Un mot sur cette ligne diffractée, différentielle, en dérivation, mais tout autant en insistance et en répétition.
Le premier mouvement consiste en un dépliage en quelque sorte naturel du son et de la mélodie. Ils font travailler le temps, car le temps lui-même, sans leur scansion, leur toucher, n’est rien. On entend un crescendo, un « envol », un mouvement aérien qui est l’esprit, qu’on comprend en tout cas comme tel. On dirait que les autres instruments forment des ombres portées.

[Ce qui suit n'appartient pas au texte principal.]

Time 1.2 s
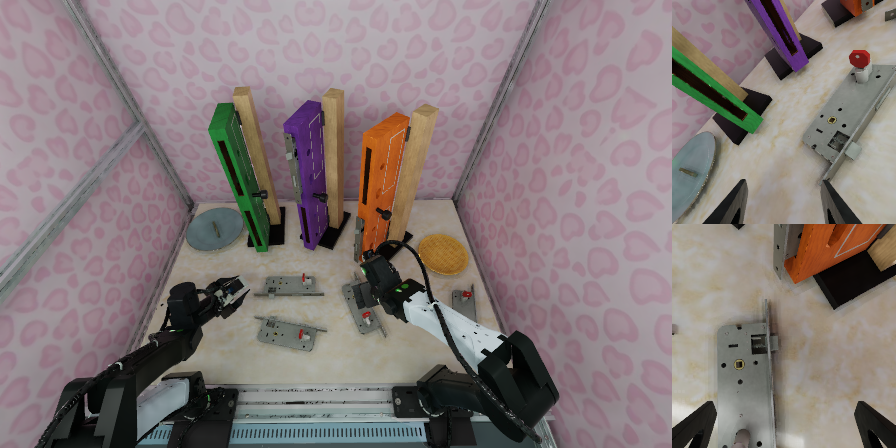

Dans le deuxième mouvement, si étrange, en raison de la sourdine déposée sur l’instrument. On songe à une existence qui se parcourt dans ses différences, une existence qui tâtonne, trotte et se cherche…
Le troisième mouvement est dialogique. Le piano connaît à son tour son extension. Partant, le mouvement fait émerger l’alto dans la foule d’autre instruments.
Enfin, l’orchestre conclut ces quatre mouvements par son dépliage dont l’ampleur et l’extension connaissent la matérialisation des figures jusqu’à un crescendo et un sombre diminuendo : fff. ppp.
Antoine Tamestit avec le Gürzenich Orchester Köln, et Harry Ogg et François-Xavier Roth à la direction rendent justice à la profondeur, oui, de l’œuvre de Morton Feldman qui démontre surtout qu’elle est un parcours de vie. En cela, elle accompagne le nôtre.